A great deal has been said about media consolidation, but there's been little discussion of one of its byproducts: the mogul crunch. The fact of the matter is that as media giants make acquisitions to achieve even more mass, there are simply not enough jobs for all the moguls-presumptive out there. One can only imagine what it's like to be on the mogul track one day and off it the next, with little hope of finding a new entry point to the scuffle for the ever-smaller number of truly top-dog positions.
One can only imagine because most such folks don't seem to want to talk about it. How refreshing, then, to find an exception in Peter Guber, former chairman of Sony Pictures. (In that role, he had a rather brutal star turn in the scathing Nancy Griffin and Kim Masters book Hit & Run.) Since his 1994 firing, Guber has led a lower-profile life as head of a Hollywood production company. And in a chat a little while back, in fact, he spelled out for me a cheerful rebuttal to what I had artlessly referred to as the problem of "underemployment."

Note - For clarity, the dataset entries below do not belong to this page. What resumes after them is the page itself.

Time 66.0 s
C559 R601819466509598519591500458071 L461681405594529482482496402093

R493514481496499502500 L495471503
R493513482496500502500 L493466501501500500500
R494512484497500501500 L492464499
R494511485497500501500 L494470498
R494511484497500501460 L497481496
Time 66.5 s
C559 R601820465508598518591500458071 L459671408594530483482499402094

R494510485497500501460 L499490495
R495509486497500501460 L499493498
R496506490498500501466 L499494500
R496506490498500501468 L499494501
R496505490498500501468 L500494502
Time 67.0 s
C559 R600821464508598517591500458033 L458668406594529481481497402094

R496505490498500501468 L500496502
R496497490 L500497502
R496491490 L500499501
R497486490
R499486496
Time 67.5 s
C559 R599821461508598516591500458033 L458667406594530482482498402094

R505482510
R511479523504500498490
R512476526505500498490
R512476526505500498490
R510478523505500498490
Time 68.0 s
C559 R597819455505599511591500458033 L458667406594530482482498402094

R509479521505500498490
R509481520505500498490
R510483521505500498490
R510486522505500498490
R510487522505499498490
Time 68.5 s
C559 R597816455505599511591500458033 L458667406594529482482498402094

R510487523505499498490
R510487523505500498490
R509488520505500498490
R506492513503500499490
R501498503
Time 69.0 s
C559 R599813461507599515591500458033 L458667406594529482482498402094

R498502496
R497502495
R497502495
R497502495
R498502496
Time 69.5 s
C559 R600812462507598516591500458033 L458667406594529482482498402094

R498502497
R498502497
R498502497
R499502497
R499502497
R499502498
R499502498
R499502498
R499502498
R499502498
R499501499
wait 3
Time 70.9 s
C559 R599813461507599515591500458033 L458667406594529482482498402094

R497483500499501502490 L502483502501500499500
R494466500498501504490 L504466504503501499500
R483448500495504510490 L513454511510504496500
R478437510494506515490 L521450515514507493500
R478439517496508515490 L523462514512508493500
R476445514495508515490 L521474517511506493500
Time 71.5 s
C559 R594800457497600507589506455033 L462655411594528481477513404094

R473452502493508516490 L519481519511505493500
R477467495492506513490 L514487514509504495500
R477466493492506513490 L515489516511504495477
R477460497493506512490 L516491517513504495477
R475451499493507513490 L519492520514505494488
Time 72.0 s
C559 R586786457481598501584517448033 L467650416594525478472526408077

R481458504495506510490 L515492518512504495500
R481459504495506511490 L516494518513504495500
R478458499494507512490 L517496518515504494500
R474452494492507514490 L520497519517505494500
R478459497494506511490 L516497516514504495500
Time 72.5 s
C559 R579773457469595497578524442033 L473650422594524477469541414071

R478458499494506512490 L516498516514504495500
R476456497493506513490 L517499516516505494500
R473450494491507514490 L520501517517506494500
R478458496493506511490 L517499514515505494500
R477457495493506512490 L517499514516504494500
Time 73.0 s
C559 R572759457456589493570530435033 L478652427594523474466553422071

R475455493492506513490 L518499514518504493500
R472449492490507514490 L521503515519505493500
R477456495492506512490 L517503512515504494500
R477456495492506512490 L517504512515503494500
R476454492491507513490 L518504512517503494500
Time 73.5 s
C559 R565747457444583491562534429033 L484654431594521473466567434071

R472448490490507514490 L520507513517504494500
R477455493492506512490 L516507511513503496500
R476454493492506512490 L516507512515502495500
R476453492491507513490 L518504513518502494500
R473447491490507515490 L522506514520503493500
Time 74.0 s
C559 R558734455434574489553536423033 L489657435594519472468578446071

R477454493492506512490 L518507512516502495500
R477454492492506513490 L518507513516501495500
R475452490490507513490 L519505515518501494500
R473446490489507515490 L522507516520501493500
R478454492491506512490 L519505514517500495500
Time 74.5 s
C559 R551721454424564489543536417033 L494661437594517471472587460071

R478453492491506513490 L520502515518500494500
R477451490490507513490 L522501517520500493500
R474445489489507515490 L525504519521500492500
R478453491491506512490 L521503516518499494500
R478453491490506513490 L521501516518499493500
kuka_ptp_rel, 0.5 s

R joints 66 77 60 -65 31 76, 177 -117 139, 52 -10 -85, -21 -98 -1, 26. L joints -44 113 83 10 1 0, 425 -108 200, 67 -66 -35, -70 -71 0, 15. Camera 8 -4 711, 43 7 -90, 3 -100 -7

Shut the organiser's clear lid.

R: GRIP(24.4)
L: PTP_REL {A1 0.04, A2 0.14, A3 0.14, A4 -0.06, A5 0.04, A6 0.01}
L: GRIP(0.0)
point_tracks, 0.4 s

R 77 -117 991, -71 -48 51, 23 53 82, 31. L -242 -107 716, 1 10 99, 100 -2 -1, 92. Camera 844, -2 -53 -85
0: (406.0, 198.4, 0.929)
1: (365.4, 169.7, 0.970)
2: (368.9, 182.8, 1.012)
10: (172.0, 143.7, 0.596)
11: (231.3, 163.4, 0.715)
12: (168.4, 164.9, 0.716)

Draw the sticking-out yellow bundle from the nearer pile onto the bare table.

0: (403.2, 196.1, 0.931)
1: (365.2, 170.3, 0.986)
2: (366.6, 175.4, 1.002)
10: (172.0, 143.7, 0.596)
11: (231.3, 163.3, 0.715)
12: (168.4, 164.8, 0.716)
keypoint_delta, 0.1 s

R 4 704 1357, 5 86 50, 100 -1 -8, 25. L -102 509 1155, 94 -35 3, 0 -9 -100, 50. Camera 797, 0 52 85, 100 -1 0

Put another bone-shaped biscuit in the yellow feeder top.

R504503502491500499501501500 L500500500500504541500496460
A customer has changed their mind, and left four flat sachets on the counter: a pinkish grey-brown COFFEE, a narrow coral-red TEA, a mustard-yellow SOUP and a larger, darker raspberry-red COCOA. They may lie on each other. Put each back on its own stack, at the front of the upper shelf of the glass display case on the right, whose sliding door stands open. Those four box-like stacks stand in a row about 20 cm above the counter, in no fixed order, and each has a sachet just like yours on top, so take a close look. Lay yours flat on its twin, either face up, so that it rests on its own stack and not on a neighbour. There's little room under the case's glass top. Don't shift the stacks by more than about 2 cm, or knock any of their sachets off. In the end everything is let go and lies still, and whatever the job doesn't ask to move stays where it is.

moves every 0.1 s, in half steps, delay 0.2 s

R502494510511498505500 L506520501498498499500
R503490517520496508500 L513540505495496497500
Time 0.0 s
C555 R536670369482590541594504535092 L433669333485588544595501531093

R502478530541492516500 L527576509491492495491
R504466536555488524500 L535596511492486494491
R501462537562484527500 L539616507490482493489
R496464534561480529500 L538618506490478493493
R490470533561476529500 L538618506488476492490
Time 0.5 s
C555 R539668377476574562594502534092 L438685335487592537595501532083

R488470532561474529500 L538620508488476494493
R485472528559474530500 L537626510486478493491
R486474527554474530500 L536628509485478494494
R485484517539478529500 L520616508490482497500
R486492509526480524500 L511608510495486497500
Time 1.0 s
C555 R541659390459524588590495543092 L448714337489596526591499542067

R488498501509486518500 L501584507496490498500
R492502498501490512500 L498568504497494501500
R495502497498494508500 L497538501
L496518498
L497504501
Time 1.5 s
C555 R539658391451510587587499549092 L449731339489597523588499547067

"You're only underemployed if you're undervalued in your own mind," he said and went on to offer a full-blown theory of post-mogulness and self-worth that bears consideration. "You are the actor-director-producer of your own life," he went on. "If you do a lousy job of it, you have a lousy life. The reality is that you have to live the life you want to live. I've lived all the different lives. Head of production, president of a studio, president of a big international company, chairman and CEO of a multinational company." Guber has indeed spent years in the executive suites of major entertainment companies. He now runs his own production company, Mandalay, which dabbles in various media on a less grandiose scale—a film here, a TV show there, some sports investments, a few non-starter Internet projects. Mandalay will have a film called Serving Sara, with Matthew Perry and Elizabeth Hurley, out this summer and has lately begun shooting Beyond Borders, with Angelina Jolie and Clive Owen, on locations in northern Canada, Africa, and Asia.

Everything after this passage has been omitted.